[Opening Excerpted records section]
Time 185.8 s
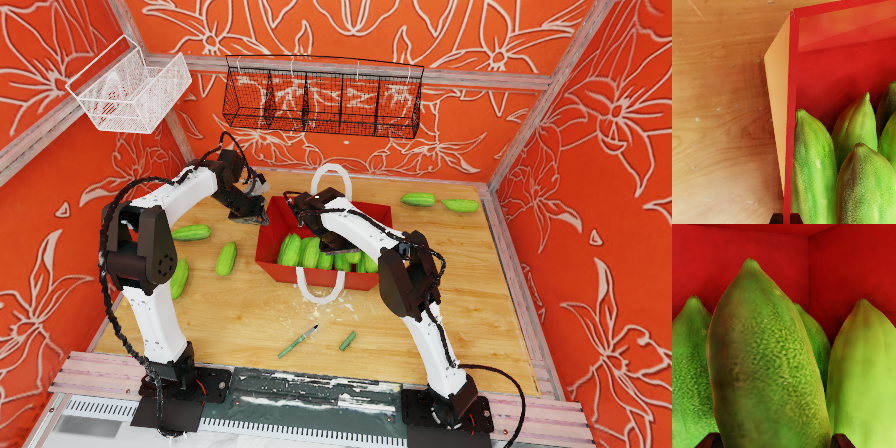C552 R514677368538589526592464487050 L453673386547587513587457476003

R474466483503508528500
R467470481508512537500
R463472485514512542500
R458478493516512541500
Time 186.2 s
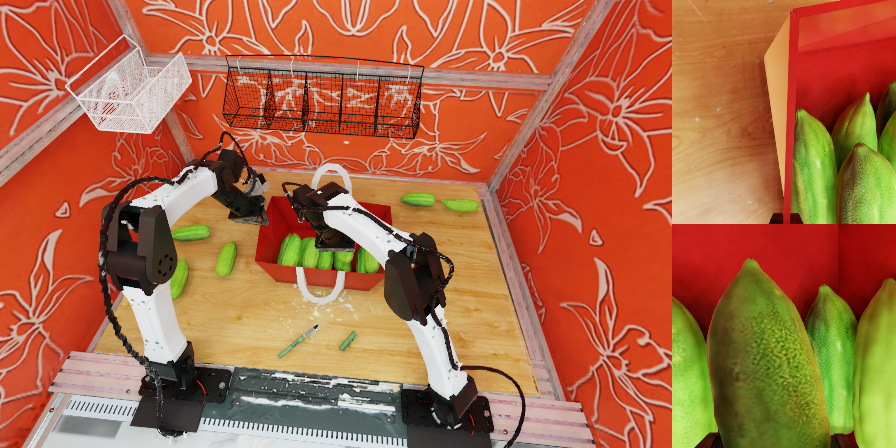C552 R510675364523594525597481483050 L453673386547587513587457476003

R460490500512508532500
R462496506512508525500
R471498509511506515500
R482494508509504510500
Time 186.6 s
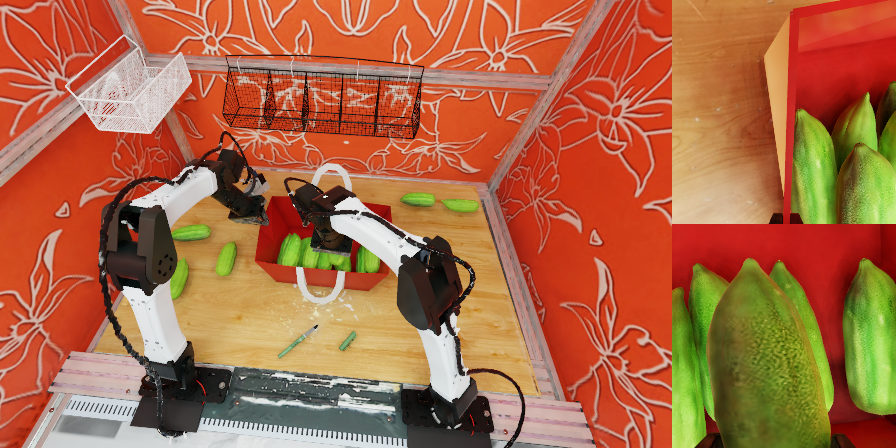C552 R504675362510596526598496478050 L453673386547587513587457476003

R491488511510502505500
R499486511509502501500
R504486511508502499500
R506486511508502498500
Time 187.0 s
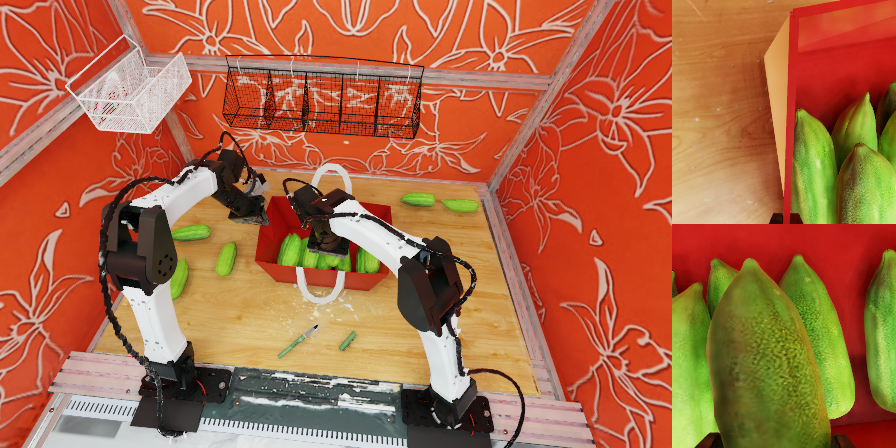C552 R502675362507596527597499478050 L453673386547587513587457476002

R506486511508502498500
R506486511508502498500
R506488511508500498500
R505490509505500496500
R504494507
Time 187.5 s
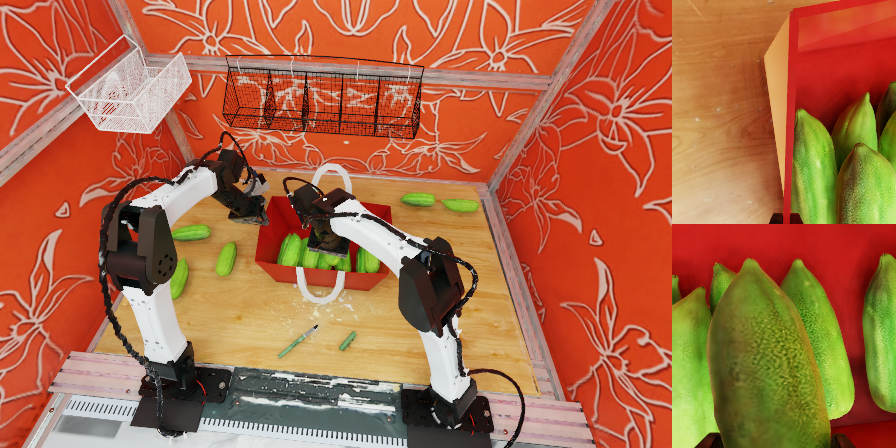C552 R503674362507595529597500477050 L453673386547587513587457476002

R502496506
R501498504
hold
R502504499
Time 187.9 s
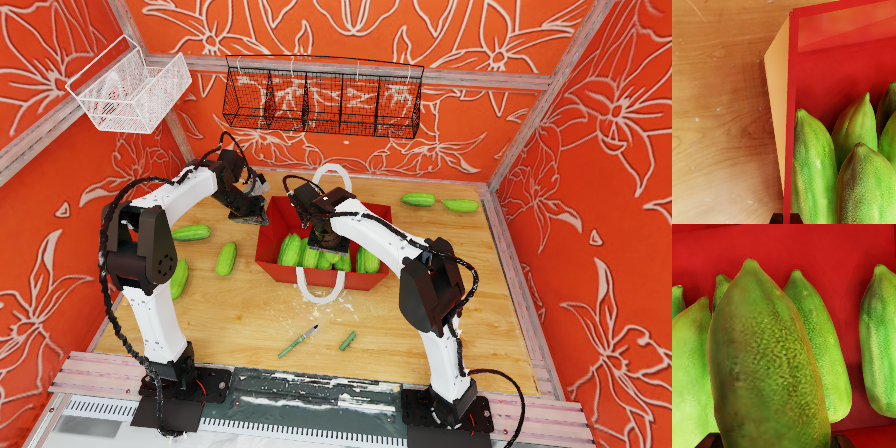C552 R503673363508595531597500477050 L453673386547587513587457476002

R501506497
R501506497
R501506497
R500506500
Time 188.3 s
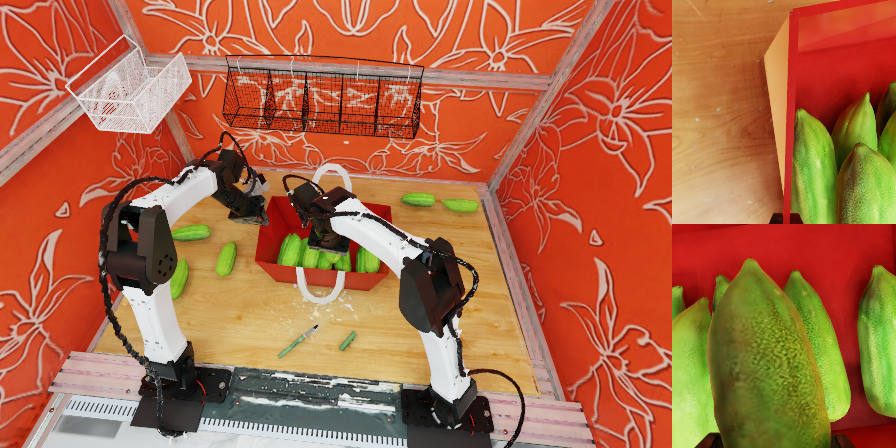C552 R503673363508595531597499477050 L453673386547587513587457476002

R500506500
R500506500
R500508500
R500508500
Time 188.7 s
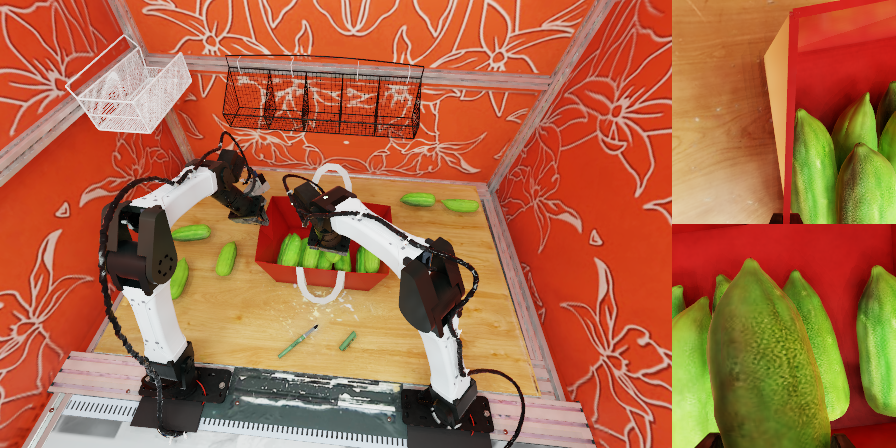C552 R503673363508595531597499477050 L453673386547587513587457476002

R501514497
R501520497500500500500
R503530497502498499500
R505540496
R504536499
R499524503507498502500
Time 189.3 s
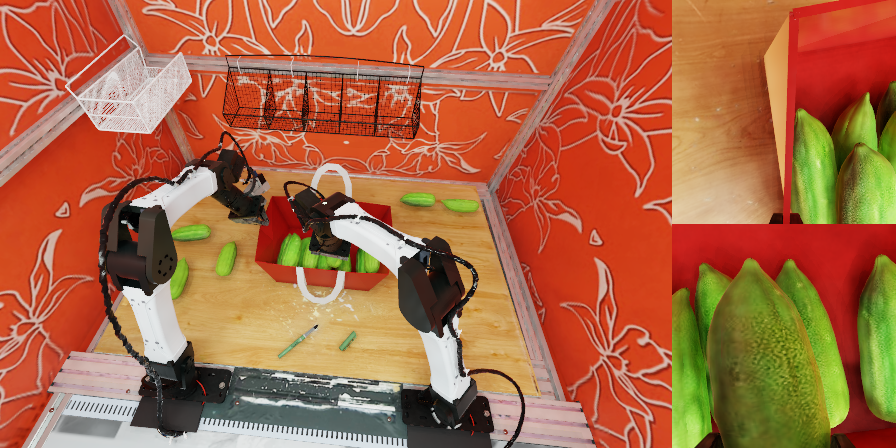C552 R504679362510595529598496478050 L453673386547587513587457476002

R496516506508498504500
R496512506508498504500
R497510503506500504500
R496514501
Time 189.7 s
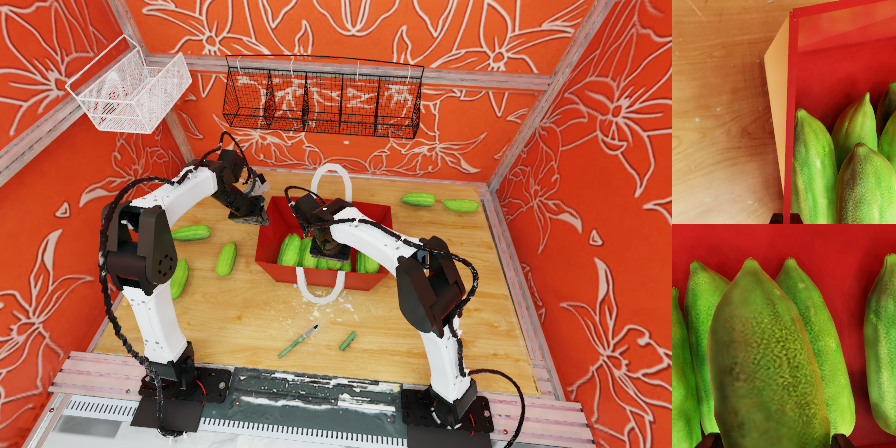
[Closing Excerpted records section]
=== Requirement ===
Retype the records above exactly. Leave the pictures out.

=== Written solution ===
Time 185.8 s
C552 R514677368538589526592464487050 L453673386547587513587457476003

R474466483503508528500
R467470481508512537500
R463472485514512542500
R458478493516512541500
Time 186.2 s
C552 R510675364523594525597481483050 L453673386547587513587457476003

R460490500512508532500
R462496506512508525500
R471498509511506515500
R482494508509504510500
Time 186.6 s
C552 R504675362510596526598496478050 L453673386547587513587457476003

R491488511510502505500
R499486511509502501500
R504486511508502499500
R506486511508502498500
Time 187.0 s
C552 R502675362507596527597499478050 L453673386547587513587457476002

R506486511508502498500
R506486511508502498500
R506488511508500498500
R505490509505500496500
R504494507
Time 187.5 s
C552 R503674362507595529597500477050 L453673386547587513587457476002

R502496506
R501498504
hold
R502504499
Time 187.9 s
C552 R503673363508595531597500477050 L453673386547587513587457476002

R501506497
R501506497
R501506497
R500506500
Time 188.3 s
C552 R503673363508595531597499477050 L453673386547587513587457476002

R500506500
R500506500
R500508500
R500508500
Time 188.7 s
C552 R503673363508595531597499477050 L453673386547587513587457476002

R501514497
R501520497500500500500
R503530497502498499500
R505540496
R504536499
R499524503507498502500
Time 189.3 s
C552 R504679362510595529598496478050 L453673386547587513587457476002

R496516506508498504500
R496512506508498504500
R497510503506500504500
R496514501
Time 189.7 s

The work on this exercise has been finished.